- Genre: True crime
- Narrated by: Jay O. Sanders
- Country of origin: United States
- Original language: English
- No. of seasons: 1
- No. of episodes: 8

Production
- Executive producers: Robert Kirk Rob Lihani
- Producers: David Cargill David Connelly Joe Peicott Charlie Cook Nora Donaghy
- Running time: 60 minutes

Original release
- Network: ID
- Release: October 11 – November 29, 2010

= Hardcover Mysteries (TV series) =

Hardcover Mysteries is an American true crime television series that airs on the Investigation Discovery network. Debuting on October 11, 2010, Hardcover Mysteries is produced in conjunction with Digital Ranch Productions, Inc.

==Synopsis==
The series "travels inside the minds of America's most popular novelists to explore the crossover from fact to fiction." Best-selling crime fiction writers—including David Baldacci, Sandra Brown, and Kathy Reichs—host each episode, telling the story of a real life crime that helped inspire their fiction.

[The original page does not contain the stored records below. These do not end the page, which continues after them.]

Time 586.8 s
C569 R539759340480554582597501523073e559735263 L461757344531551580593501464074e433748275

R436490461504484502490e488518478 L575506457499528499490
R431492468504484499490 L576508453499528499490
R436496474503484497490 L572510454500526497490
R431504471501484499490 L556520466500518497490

The show is a mix of interviews, crime scene photographs, and cinematic reenactments. A New York Post review awarded the documentary series 3-out-of-4 stars.

==Episodes==
- "David Baldacci" - In 1964, D.C. socialite Mary Meyer was murdered. The revelation of Mary's diary, which detailed an affair with President Kennedy, leads many to conspiracy theories and became the partial basis for Baldacci's best-seller, Absolute Power.
- "Lisa Scottoline" - Detectives investigating the homicide of a 15-year-old girl uncover a shocking murder-for-hire scheme plotted by the victim herself. Lisa Scottoline, whose thrillers often explore family relationships, untangles the web of this family triangle.
- "Sandra Brown" - The body of a young man is found brutally murdered in East Texas. Investigators believe a local gang with a hateful agenda is behind the crime. Sandra Brown offers insight into this landmark hate-crime case, which inspired her book, The Witness.
- "Linda Fairstein" - A vast investigation into the disappearance of millionaire Manhattan socialite Irene Silverman uncovers two prime suspects, a mother-and-son killing team. Linda Fairstein provides a behind-the-scenes account of the police investigation.
- "Sara Paretsky" - Carmin Ross is found stabbed to death in her Lawrence, KS home. This case captured novelist Sara Paretsky's attention because of how investigators methodically unraveled the suspect's carefully crafted story.
- "Harlan Coben" - Harlan Coben's two New York Times #1 bestsellers, Long Lost and Caught feature girls who disappear and a community's quest for answers — themes that are found in the true story of Brianna Denison's abduction and the questions that echoed as a result in the community of Reno, Nevada.
- "Kathy Reichs" - When freelance writer Louise Ellis disappears on a routine weekend getaway, investigators narrow in on two key suspects: her new husband and her ex-boyfriend. Now a critically acclaimed best-selling author, Dr. Kathy Reichs, recounts her real-life involvement as forensic anthropologist in one of the most sensational homicide investigations in Canadian history.
- "Joseph Wambaugh" - Joseph Wambaugh traces the landmark case that was subject of his bestseller The Blooding. When two English girls are murdered in the small community of Leicester, investigators use a new technique called DNA fingerprinting to bring a serial killer to justice.